席銳顯然是有些無奈,按著額頭,“過生日就非要選這種地方嗎?”
“沒辦法,這家菜好吃。”
坐在他對面的女人明媚而美豔,叉起一塊切好的牛排咬了一口,還無辜的衝他眨了眨眼睛。
席銳拿女人沒辦法,端起紅酒杯飲下一口,又聽女人開口問道:“我聽說,你答應了江家給那位江大小姐上私教課?”

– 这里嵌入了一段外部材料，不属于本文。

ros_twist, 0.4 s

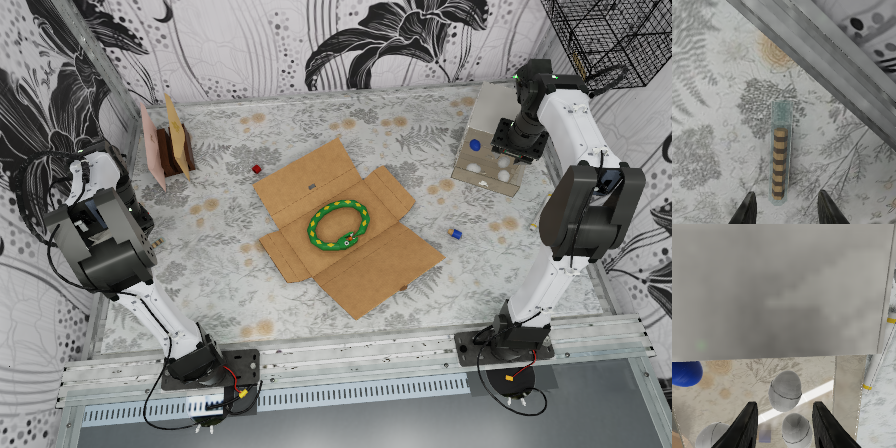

她手裡拿著叉子,抬頭不動聲色的打量席銳,不錯過他臉上每一絲表情。
席銳挑眉,“你怎麼知道?”
女人優雅的揚唇淺笑,帶著一種自信,“伯母說的。”
席銳微微擰起了眉,卻沒說甚麼。
“明天帶我一起去吧,我給你打下手。”女人手裡切著牛排,目光卻一直落在他身上。
“隨你吧,公司還有事,你慢慢吃,我先走了。”席銳一副無所謂的模樣,起身時還對著女人紳士的一笑,拿起搭在椅背上的西裝,轉身離去。
走出門口的那一刻,目光瞬間沉了下來。
助理跟了上來,席銳眸色冷凝的吩咐:“跟我媽說一聲,以後不要再把我的行蹤透露給黎小姐。”
助理看了他一眼,也不敢多問,“是。”
……
第二天清早,江倚瀾下樓,卻見除了江老爺子和江若暖,沙發上還坐著兩個她不認識的陌生面孔。
江老爺子一見到她,臉上不由自主的浮現笑容,朝她招了招手。
“倚瀾,來。”
江倚瀾走了過去,坐到他身旁,“爺爺?”
江平林拉著江倚瀾給她介紹,“這一位是席銳先生,英福大學的教授,上次去過你接風宴的。另一位是黎希恩小姐,和席先生是校友,也是金融系的副教授,都是爺爺特地給你請的私教。以後,他們兩位給你上課的時間,會比其他人加起來都要長。”